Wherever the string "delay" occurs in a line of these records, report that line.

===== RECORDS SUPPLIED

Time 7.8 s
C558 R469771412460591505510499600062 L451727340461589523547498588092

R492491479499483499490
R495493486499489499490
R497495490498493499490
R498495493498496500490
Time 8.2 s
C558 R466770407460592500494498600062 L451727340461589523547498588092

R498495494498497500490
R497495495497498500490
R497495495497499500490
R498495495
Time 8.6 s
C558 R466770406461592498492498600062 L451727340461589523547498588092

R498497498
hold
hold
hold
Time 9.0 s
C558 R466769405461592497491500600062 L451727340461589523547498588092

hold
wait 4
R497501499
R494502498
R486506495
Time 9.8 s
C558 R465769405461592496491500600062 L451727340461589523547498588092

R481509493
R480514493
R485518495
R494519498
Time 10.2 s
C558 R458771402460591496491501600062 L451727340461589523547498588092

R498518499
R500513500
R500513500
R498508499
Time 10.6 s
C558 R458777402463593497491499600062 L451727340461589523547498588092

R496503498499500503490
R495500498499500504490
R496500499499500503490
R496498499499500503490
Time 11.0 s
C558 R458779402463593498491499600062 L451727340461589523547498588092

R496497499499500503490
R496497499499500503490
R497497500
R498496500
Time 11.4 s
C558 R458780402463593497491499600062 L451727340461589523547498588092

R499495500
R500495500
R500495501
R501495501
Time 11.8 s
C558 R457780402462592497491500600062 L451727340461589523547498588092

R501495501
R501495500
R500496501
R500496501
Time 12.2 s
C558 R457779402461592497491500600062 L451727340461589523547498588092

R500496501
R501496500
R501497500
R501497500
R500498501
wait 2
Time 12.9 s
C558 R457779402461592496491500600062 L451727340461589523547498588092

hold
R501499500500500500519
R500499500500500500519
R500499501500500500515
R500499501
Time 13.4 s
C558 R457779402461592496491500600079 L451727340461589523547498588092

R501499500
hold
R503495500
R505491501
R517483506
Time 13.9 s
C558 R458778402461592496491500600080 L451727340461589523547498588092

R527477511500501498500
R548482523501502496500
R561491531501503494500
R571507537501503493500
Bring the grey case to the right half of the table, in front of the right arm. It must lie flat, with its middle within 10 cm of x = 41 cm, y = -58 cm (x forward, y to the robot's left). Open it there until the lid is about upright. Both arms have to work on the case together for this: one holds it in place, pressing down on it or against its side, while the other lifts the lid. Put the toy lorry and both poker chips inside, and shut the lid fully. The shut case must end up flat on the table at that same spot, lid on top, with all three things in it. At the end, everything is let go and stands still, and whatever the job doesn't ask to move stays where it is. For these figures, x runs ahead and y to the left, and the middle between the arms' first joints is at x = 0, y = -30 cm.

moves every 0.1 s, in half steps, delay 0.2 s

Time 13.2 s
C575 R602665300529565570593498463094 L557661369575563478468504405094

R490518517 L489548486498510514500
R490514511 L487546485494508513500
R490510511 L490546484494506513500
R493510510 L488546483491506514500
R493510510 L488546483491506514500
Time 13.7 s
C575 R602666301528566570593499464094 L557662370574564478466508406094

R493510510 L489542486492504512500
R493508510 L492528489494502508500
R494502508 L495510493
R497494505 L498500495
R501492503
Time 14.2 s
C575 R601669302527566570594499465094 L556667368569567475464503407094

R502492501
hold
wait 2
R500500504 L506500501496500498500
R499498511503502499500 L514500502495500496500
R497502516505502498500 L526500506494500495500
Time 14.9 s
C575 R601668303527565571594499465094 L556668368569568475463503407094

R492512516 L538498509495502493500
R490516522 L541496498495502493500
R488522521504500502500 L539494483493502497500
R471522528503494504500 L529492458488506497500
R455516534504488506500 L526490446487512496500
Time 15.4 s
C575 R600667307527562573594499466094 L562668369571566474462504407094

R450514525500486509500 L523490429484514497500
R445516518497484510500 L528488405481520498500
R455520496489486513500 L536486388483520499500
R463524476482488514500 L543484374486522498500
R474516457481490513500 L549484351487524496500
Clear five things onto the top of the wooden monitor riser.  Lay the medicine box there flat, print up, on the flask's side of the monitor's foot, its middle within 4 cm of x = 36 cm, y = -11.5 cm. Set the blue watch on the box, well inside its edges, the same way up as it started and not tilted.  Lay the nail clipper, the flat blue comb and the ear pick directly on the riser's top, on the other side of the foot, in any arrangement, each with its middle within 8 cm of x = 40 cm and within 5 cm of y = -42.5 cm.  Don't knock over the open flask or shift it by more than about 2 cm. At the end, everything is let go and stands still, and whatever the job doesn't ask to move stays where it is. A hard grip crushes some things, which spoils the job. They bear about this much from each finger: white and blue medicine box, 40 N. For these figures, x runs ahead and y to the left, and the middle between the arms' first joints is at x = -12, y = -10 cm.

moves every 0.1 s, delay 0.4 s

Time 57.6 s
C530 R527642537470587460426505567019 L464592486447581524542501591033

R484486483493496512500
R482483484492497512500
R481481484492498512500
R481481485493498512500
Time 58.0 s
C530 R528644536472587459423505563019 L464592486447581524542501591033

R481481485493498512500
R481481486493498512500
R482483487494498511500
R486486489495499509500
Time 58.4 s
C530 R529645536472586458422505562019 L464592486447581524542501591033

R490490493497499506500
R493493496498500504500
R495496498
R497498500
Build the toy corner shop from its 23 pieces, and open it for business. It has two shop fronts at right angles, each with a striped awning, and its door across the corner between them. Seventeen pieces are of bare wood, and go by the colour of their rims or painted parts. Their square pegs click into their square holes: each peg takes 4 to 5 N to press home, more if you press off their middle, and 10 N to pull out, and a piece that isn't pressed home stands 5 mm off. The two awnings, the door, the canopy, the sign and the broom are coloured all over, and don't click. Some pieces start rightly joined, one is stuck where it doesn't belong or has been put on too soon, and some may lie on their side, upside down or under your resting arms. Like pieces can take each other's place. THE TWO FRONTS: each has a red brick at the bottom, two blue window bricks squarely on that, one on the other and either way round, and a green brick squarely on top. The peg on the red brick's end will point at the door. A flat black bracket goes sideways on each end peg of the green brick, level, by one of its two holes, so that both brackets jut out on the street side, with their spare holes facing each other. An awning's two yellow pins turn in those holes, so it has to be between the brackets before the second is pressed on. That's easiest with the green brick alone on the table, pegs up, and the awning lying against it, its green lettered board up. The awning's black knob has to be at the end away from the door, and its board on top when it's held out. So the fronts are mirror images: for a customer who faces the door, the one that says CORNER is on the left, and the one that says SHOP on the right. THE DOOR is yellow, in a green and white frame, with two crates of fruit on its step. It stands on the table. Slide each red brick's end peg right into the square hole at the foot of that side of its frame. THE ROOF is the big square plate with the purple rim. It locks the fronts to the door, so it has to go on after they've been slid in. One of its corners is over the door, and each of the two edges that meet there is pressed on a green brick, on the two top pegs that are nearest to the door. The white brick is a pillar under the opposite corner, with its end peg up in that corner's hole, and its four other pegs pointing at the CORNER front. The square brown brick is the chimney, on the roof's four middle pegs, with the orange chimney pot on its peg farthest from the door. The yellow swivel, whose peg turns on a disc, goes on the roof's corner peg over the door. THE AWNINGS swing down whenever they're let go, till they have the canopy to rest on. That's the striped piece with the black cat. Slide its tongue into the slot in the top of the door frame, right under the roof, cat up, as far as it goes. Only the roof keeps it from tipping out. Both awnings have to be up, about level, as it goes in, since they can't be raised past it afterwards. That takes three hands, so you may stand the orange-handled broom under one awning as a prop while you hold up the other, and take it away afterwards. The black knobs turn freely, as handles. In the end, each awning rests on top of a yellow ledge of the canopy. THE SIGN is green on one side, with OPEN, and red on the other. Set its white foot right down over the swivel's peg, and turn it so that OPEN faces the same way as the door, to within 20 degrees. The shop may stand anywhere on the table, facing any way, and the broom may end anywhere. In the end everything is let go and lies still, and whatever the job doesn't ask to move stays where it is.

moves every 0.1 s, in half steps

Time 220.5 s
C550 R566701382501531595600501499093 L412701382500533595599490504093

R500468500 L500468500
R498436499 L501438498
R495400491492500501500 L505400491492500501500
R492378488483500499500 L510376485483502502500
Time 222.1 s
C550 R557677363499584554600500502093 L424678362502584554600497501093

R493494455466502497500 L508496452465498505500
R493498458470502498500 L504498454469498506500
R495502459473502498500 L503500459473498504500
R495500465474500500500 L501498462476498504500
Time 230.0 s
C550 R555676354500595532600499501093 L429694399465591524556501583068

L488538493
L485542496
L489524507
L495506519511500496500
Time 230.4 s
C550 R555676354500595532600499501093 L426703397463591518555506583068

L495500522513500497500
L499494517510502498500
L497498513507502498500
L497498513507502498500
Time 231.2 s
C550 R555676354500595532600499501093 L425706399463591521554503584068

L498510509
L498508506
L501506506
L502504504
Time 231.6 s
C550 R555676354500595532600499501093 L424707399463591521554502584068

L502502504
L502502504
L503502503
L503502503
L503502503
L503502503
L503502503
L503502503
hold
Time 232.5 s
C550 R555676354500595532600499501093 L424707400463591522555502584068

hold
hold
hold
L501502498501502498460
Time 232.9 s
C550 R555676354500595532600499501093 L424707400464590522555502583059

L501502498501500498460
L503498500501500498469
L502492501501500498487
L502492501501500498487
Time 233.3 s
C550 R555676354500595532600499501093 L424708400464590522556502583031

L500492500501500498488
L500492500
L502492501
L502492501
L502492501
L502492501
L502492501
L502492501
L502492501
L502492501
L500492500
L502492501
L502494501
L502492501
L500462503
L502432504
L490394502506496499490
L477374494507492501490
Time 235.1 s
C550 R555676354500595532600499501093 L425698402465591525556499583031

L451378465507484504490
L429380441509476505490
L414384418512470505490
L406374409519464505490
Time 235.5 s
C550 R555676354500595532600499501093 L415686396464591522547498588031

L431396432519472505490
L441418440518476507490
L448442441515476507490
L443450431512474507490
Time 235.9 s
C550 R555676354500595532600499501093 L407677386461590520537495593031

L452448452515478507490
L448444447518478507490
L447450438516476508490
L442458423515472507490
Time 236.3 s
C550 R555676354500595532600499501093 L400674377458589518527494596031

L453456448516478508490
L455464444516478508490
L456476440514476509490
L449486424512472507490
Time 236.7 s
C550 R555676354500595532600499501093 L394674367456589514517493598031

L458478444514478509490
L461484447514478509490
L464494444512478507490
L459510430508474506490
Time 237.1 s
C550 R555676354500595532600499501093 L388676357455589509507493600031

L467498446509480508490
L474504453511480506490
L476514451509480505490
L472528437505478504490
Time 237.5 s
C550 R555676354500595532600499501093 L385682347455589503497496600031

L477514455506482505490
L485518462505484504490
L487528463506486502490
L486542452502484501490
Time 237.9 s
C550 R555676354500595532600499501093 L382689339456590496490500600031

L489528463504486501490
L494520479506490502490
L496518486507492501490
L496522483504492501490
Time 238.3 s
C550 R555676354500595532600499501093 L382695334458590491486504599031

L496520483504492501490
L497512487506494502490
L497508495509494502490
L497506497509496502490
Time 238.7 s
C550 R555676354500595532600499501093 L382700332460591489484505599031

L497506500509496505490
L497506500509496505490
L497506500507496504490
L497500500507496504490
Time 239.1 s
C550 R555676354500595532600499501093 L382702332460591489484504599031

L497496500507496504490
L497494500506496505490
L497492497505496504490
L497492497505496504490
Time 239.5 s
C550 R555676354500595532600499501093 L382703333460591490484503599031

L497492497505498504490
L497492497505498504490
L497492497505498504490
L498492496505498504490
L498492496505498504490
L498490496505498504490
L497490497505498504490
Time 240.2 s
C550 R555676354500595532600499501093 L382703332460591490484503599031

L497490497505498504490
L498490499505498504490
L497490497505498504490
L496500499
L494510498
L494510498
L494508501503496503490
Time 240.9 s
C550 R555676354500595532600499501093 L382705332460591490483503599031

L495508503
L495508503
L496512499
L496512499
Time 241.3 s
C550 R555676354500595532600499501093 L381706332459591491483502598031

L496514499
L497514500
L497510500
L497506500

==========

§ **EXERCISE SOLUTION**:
moves every 0.1 s, in half steps, delay 0.2 s
moves every 0.1 s, delay 0.4 s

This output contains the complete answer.